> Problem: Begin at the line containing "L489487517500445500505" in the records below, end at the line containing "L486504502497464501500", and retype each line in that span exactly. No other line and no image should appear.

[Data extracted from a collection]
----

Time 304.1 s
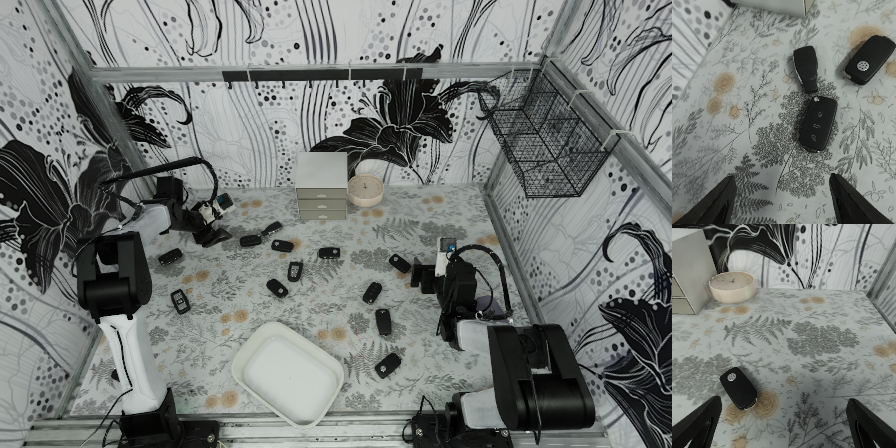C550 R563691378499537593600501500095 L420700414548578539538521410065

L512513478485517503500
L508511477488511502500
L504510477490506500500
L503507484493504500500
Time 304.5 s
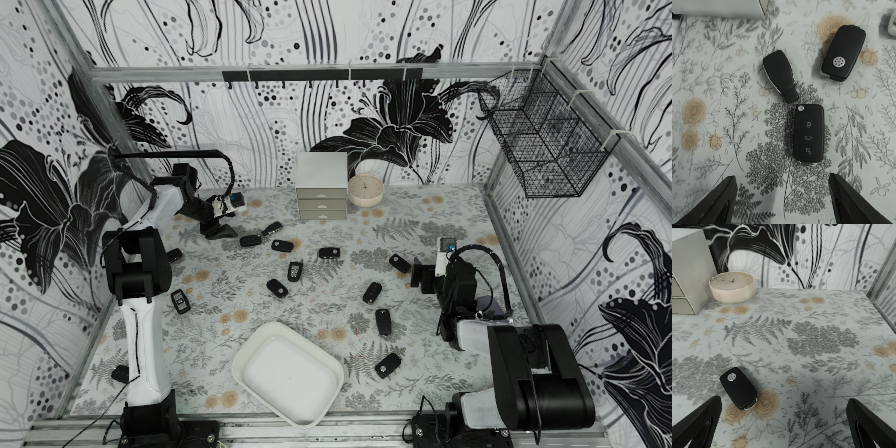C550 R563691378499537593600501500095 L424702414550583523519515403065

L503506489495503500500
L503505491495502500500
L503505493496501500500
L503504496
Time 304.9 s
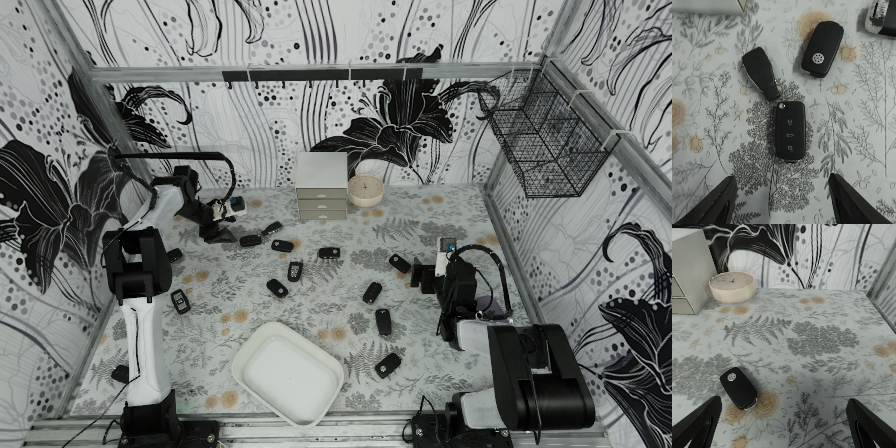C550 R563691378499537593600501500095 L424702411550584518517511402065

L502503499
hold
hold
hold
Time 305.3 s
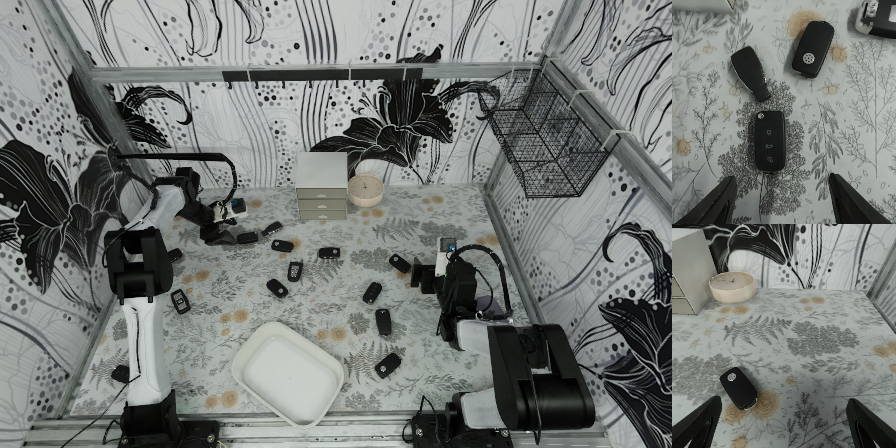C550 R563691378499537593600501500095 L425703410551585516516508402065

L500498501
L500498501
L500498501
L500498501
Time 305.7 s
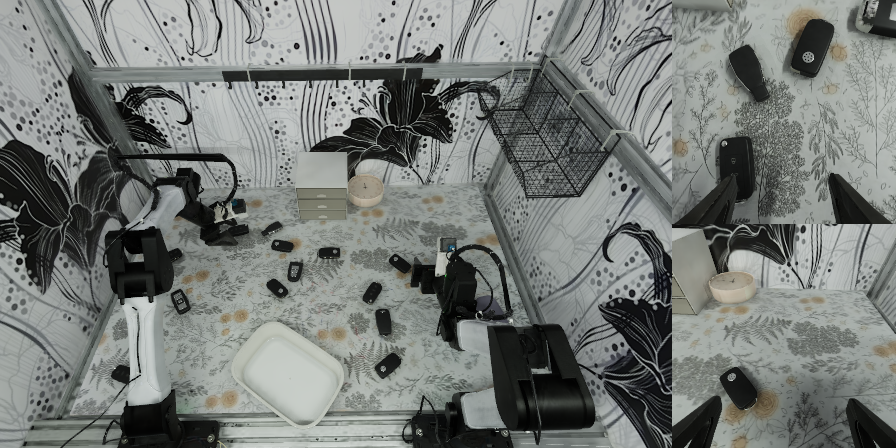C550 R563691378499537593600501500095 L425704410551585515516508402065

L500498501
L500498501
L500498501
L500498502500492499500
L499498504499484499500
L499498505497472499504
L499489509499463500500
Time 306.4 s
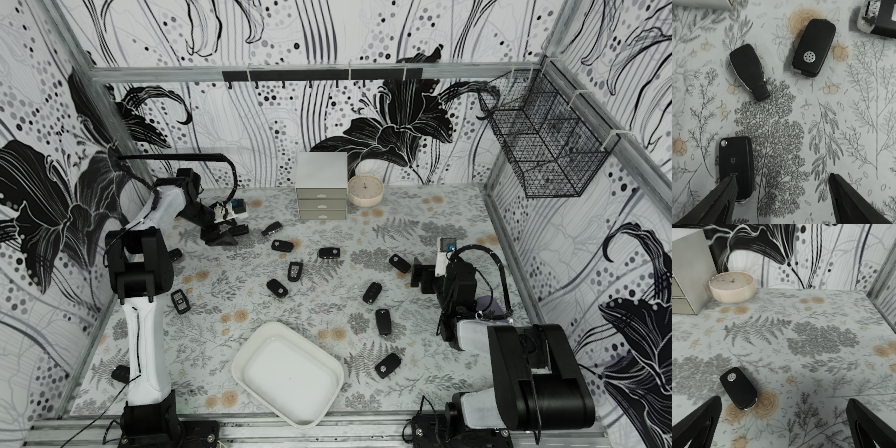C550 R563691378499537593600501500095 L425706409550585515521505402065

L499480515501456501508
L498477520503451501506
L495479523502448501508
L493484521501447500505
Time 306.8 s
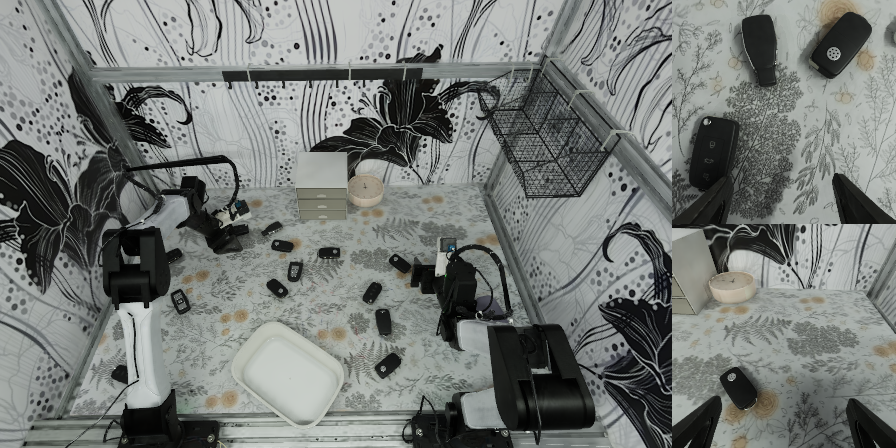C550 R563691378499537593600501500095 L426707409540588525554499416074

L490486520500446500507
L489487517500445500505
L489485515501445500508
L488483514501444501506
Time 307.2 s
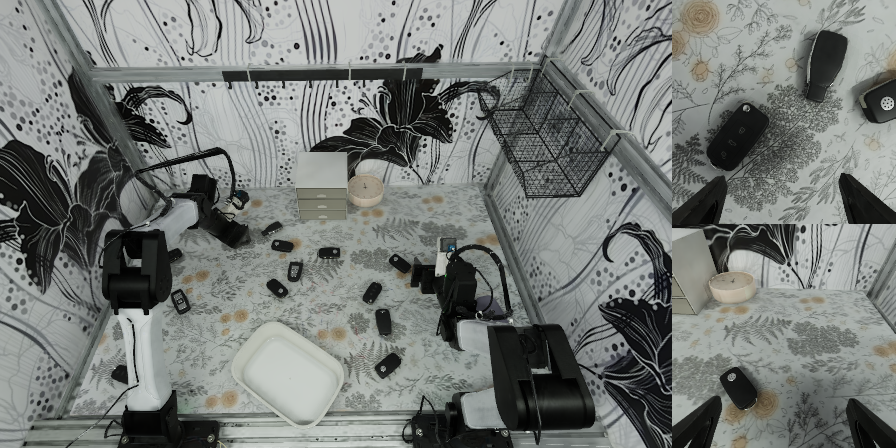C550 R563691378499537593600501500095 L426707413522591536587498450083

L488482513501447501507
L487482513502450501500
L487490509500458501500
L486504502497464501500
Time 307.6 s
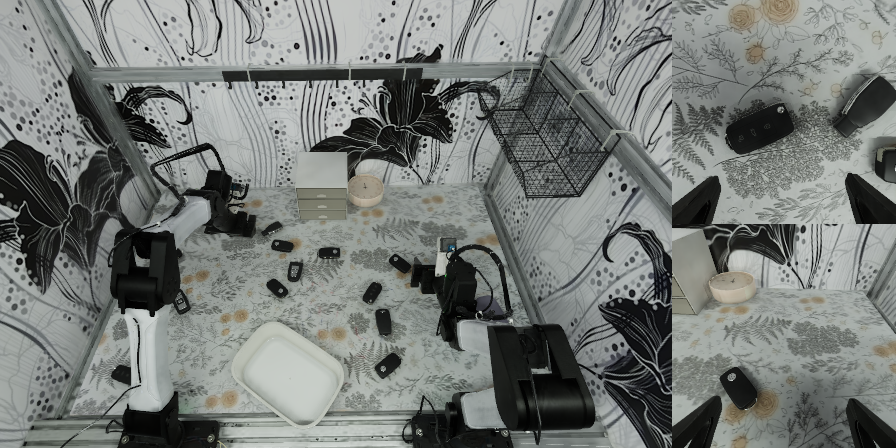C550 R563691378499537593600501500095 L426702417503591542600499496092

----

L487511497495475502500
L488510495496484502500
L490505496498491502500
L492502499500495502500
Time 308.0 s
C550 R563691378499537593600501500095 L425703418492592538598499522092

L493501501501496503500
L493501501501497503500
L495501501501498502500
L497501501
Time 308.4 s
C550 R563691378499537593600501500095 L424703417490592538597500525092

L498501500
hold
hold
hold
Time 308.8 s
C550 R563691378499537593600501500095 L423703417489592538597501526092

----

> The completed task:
L489487517500445500505
L489485515501445500508
L488483514501444501506
Time 307.2 s
C550 R563691378499537593600501500095 L426707413522591536587498450083

L488482513501447501507
L487482513502450501500
L487490509500458501500
L486504502497464501500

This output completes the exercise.